Added Silverman: “Connectivity is going from something that’s nice to have to something we need to have. When we’re linked in exact real-time, these networks literally allow us to shrink time. We want to redefine the experience of collaborating in a virtual meeting room to collaborating in a virtual media room. The ultimate goal is to create an industry platform that can allow the entire industry to connect and work together at once.”
Meanwhile, researchers in academia continue to improve upon
platforms they have created for remote collaboration. Richard Weinberg
of the University of Southern California School of Cinematic Arts
demonstrated his efforts to “digitize the ocean one drop at a time” in a
presentation called “Micro-O-Worlds, where he showcased a selection of
live slides and movies of microscopic ocean life that he captured by
interfacing a RED camera with a modern optical microscope. Weinberg took
advantage of Calit2’s advanced virtual telepresence capabilities to
collaborate face-to-face, in real-time, with two USC microbiologists,
who gave a play-by-play account of the various micro-organism species on
view on the Calit2 auditorium’s 18x32’ screen — creatures so small
they would fit into the letter “e” in the “United States of America”
imprint on a dime.
Larry Smarr, director of Calit2, remarked that such
high-definition, real-time collaboration is possible at Calit2 because
“we have made the necessary human and technical resource investments to
drive applications of the optical network revolution.”
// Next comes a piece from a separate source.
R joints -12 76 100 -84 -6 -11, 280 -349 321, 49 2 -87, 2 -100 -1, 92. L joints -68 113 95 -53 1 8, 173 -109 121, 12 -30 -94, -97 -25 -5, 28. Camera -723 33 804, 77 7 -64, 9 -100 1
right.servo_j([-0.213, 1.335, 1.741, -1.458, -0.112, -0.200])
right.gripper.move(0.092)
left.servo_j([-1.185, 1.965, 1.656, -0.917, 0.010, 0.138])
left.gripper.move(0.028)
“CineGrid has built a global community which helps Calit2 decipher
our connected future,” he said. “More and more of Calit2's global
projects utilize dedicated 10 gigabit optical lightpaths. Calit2 was
born global, born connected at 10 gigabit.”
Research scientist Tom DeFanti, director of visualization at
Calit2 and a founding member of CineGrid, says that as CineGrid evolves
it has emerged as “the tippy tip of what’s possible.”
“We’ve spent years apologizing for the stability and reliability of the technologies shown at CineGrid conferences in the past, but as these technologies improve, we don’t have to do that anymore. These things we’ve been doing as big experiments all these years have now become the new normal.”